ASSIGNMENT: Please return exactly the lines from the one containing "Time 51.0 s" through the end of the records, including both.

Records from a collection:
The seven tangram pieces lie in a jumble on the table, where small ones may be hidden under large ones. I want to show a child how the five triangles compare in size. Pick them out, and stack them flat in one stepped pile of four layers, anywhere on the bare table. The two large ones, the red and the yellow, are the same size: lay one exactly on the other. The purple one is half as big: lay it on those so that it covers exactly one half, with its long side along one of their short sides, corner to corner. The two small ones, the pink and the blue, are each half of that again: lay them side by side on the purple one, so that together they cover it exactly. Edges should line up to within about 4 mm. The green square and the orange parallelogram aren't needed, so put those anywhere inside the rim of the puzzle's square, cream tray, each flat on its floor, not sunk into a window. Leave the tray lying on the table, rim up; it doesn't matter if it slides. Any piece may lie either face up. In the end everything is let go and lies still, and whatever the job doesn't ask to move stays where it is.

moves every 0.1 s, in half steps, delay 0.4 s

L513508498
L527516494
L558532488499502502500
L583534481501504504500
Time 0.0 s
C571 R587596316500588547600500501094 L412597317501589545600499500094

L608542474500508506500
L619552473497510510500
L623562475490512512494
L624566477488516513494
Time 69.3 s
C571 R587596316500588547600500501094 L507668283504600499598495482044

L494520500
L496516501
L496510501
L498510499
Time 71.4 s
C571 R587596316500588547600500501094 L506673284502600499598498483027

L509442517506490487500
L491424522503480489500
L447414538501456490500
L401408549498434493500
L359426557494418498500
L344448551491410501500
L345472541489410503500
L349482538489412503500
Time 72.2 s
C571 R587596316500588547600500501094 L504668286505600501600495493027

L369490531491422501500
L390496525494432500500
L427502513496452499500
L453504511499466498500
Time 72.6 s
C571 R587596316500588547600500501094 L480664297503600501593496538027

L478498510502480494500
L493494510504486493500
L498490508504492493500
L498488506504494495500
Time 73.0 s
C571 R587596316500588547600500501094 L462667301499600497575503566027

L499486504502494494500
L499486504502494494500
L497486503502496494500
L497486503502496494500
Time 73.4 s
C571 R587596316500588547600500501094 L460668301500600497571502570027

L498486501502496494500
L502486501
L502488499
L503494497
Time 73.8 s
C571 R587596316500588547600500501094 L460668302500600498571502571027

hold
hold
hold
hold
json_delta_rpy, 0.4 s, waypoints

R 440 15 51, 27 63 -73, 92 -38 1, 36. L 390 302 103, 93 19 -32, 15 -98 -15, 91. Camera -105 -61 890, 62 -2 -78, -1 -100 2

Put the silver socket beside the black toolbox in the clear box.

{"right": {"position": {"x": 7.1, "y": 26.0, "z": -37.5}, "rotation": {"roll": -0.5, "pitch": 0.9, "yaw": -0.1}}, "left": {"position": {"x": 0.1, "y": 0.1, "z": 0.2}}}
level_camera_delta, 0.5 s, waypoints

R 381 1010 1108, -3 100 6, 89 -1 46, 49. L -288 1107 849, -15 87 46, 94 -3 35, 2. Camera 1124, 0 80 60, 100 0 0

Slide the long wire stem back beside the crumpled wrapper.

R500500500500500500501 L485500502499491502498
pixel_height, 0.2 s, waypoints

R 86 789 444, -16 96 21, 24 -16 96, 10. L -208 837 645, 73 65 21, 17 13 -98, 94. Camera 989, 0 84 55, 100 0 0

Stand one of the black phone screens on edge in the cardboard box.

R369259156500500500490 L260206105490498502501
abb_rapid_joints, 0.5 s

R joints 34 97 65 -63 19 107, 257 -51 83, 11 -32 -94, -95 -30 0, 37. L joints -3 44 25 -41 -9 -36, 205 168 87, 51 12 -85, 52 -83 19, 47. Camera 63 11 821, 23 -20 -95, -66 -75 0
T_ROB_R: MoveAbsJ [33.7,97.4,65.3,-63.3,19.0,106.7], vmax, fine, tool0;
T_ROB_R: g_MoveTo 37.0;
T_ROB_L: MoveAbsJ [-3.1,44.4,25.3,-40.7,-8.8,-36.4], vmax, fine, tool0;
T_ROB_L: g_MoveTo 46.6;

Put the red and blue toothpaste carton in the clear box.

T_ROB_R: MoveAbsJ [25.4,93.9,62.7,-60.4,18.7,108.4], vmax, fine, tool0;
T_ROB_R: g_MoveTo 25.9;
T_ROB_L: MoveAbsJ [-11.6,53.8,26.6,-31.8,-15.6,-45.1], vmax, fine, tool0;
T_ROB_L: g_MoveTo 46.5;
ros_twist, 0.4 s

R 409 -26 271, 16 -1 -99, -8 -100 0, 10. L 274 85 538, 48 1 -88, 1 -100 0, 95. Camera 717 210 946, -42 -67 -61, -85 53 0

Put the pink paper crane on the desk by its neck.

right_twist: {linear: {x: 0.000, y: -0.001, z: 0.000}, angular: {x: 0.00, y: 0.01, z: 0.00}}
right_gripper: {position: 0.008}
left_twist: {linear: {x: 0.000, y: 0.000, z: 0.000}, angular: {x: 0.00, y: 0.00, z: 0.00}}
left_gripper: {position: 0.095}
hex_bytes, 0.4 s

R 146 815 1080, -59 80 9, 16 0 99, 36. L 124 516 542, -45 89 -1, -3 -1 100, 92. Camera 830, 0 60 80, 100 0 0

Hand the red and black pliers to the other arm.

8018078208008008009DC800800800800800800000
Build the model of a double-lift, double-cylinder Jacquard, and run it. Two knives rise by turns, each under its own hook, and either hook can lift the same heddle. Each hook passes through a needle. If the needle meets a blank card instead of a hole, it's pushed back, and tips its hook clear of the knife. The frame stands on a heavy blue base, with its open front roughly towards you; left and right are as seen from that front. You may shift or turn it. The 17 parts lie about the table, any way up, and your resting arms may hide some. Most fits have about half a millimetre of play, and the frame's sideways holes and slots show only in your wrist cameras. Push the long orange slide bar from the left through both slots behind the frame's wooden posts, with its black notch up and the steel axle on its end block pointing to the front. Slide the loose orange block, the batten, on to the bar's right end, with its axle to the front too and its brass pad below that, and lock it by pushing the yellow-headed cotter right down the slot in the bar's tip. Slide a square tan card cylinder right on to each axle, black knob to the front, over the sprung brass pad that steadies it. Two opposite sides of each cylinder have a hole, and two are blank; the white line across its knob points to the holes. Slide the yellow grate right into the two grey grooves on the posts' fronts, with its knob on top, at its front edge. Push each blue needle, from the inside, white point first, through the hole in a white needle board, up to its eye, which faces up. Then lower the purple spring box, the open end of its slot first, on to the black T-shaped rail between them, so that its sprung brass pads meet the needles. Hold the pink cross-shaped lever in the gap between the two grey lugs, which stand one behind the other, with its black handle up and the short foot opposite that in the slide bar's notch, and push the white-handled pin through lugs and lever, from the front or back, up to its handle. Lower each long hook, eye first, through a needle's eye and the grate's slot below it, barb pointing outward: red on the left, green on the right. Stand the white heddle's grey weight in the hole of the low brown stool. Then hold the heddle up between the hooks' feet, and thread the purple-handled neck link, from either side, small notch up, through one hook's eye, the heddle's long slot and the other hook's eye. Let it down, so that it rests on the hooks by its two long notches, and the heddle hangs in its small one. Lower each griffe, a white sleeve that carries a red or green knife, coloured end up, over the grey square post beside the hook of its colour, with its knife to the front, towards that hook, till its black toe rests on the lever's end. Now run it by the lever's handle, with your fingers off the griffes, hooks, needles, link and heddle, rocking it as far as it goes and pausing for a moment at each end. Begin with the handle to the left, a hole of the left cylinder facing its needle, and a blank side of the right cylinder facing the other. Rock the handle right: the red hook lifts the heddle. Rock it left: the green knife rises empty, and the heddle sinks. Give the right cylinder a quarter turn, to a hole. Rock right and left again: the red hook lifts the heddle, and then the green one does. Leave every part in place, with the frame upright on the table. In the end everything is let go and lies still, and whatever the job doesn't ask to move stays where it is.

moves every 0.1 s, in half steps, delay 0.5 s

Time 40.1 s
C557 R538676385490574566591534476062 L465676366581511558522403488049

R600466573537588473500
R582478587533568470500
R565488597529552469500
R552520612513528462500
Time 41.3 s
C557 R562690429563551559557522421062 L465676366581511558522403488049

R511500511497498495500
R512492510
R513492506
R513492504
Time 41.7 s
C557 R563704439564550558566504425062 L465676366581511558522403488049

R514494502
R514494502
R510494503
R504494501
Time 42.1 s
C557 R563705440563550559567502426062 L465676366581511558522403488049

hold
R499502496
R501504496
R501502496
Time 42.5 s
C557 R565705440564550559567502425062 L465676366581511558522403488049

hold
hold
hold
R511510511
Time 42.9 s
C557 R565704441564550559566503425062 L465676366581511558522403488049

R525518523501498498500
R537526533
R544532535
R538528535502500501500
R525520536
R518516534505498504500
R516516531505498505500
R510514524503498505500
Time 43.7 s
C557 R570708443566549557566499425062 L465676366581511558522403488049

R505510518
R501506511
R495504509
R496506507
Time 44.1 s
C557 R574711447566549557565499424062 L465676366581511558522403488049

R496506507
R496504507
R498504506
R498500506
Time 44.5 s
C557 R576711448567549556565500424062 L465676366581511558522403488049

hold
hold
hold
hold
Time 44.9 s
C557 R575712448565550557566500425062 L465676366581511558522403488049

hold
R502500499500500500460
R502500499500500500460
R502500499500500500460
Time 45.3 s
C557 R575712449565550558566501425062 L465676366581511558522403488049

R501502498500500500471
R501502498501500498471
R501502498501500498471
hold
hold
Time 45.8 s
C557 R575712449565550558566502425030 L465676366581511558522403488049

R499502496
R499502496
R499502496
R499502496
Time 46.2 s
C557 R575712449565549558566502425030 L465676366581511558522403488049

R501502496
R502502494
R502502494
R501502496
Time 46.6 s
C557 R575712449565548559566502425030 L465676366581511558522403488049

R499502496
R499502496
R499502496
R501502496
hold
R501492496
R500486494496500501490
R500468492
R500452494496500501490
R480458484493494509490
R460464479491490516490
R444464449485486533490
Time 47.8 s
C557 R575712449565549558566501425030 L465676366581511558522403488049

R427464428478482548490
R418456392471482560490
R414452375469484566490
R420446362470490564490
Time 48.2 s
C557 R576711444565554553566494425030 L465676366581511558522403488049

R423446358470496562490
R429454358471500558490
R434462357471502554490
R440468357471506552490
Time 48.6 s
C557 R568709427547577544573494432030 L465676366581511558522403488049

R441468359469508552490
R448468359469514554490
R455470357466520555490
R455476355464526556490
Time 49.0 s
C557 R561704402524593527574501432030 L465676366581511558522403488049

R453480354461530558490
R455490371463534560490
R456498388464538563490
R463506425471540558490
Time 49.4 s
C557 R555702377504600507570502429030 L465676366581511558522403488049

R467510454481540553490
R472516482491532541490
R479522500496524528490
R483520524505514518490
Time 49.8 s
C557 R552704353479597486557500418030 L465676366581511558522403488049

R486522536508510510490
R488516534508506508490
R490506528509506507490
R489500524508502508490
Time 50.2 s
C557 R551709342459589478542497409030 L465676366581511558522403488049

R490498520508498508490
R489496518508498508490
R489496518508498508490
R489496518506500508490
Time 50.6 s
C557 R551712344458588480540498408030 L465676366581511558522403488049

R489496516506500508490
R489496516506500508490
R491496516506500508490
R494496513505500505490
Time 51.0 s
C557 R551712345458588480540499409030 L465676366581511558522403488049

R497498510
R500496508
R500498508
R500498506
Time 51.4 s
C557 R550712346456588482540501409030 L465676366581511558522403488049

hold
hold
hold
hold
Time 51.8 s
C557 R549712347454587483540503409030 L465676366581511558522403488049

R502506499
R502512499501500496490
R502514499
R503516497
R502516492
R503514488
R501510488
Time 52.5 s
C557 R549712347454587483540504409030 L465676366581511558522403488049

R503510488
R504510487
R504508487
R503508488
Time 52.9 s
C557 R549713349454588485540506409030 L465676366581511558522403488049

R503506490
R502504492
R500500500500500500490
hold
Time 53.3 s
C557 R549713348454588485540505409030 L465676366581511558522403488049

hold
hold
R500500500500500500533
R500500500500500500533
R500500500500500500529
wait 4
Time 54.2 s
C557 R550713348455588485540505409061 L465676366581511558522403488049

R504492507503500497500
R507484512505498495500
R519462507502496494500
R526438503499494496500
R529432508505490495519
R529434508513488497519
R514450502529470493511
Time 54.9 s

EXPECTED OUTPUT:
Time 51.0 s
C557 R551712345458588480540499409030 L465676366581511558522403488049

R497498510
R500496508
R500498508
R500498506
Time 51.4 s
C557 R550712346456588482540501409030 L465676366581511558522403488049

hold
hold
hold
hold
Time 51.8 s
C557 R549712347454587483540503409030 L465676366581511558522403488049

R502506499
R502512499501500496490
R502514499
R503516497
R502516492
R503514488
R501510488
Time 52.5 s
C557 R549712347454587483540504409030 L465676366581511558522403488049

R503510488
R504510487
R504508487
R503508488
Time 52.9 s
C557 R549713349454588485540506409030 L465676366581511558522403488049

R503506490
R502504492
R500500500500500500490
hold
Time 53.3 s
C557 R549713348454588485540505409030 L465676366581511558522403488049

hold
hold
R500500500500500500533
R500500500500500500533
R500500500500500500529
wait 4
Time 54.2 s
C557 R550713348455588485540505409061 L465676366581511558522403488049

R504492507503500497500
R507484512505498495500
R519462507502496494500
R526438503499494496500
R529432508505490495519
R529434508513488497519
R514450502529470493511
Time 54.9 s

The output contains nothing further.